MIND YOUR EMPLOYEE COMPENSATION PRACTICES
MIND YOUR EMPLOYEE COMPENSATION PRACTICES
The California Labor Commissioner just cited Five Wingstop fast food restaurants and their owner $3,161,606 for “wage theft” violations for 551 workers. The owner created separate corporate entities for each of his restaurants, making it seem that each restaurant was a different employer, which deprived employees of a higher minimum wage, overtime pay, and missed meal break premiums when they worked at more than one ow the owner’s Wingstop locations.
The Labor Commissioner stated that: “This case highlights abuses that take place in low-wage industries such as franchised fast-food restaurants where separate corporate entities are created by the same employer to improperly lower labor costs” and “[t]he law is clear that such corporate schemes undercut law-abiding employers and circumvent worker protections.”
The investigation discovered that between 2019 and 2022, the five Wingstop locations were each operating as separate corporate entities, although owned and operated by the same principal owner and paying the workers the lower minimum wage for small employers with 25 or fewer employees.

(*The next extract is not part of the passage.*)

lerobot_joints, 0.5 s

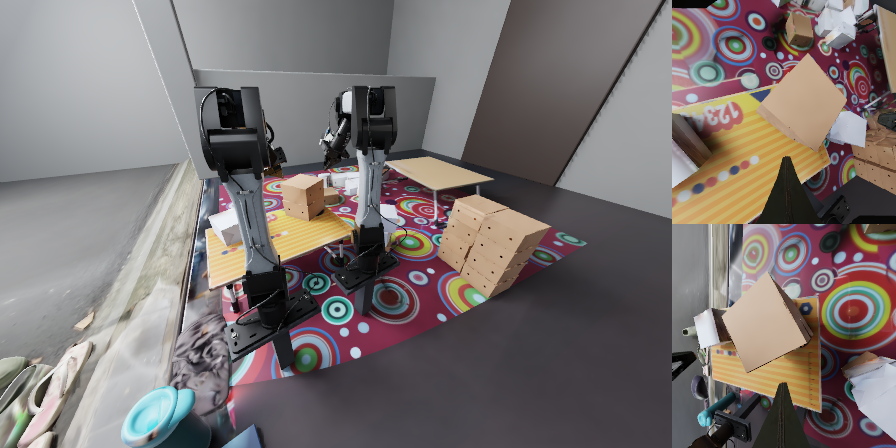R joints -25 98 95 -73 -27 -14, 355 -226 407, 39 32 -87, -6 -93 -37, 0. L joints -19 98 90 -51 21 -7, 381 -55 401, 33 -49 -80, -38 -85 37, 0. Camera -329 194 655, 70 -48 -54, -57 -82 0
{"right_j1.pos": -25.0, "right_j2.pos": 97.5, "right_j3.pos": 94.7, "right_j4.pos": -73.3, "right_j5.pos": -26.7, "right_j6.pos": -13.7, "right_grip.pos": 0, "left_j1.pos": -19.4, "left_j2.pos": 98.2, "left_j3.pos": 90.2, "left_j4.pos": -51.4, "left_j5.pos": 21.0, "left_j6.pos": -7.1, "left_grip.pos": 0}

That would have likely been ok. But, the owner had the Wingstop entities sharing employees between the multiple locations and, did not pay overtime to employees who worked more than eight hours/day or forty hours/week because of them working a different locations. That triggered the investigation and the Labor Commissioner’s determination that the five Wingstop locations was a single employer and the workers should have been paid the higher minimum wage for employers with 26 or more employees and overtime.
Worse yet, the owner tried to avoid paying missed meal break premiums to workers when scheduling them to work at more than one location. The employees also lost out on getting paid for off-the-clock work for their time traveling from one worksite to another during the workday.
Once there’s an investigation, it typically includes a payroll audit of the previous three years (and possibly four years) to determine minimum wage, overtime, and other labor law violations, and to calculate payments owed and penalties due.
Employers with Questions on requirements may contact Epps & Coulson, LLP. We are here to help you plan and grow and protect your business. Please feel free to contact Dawn at: dcoulson@eppscoulson.com.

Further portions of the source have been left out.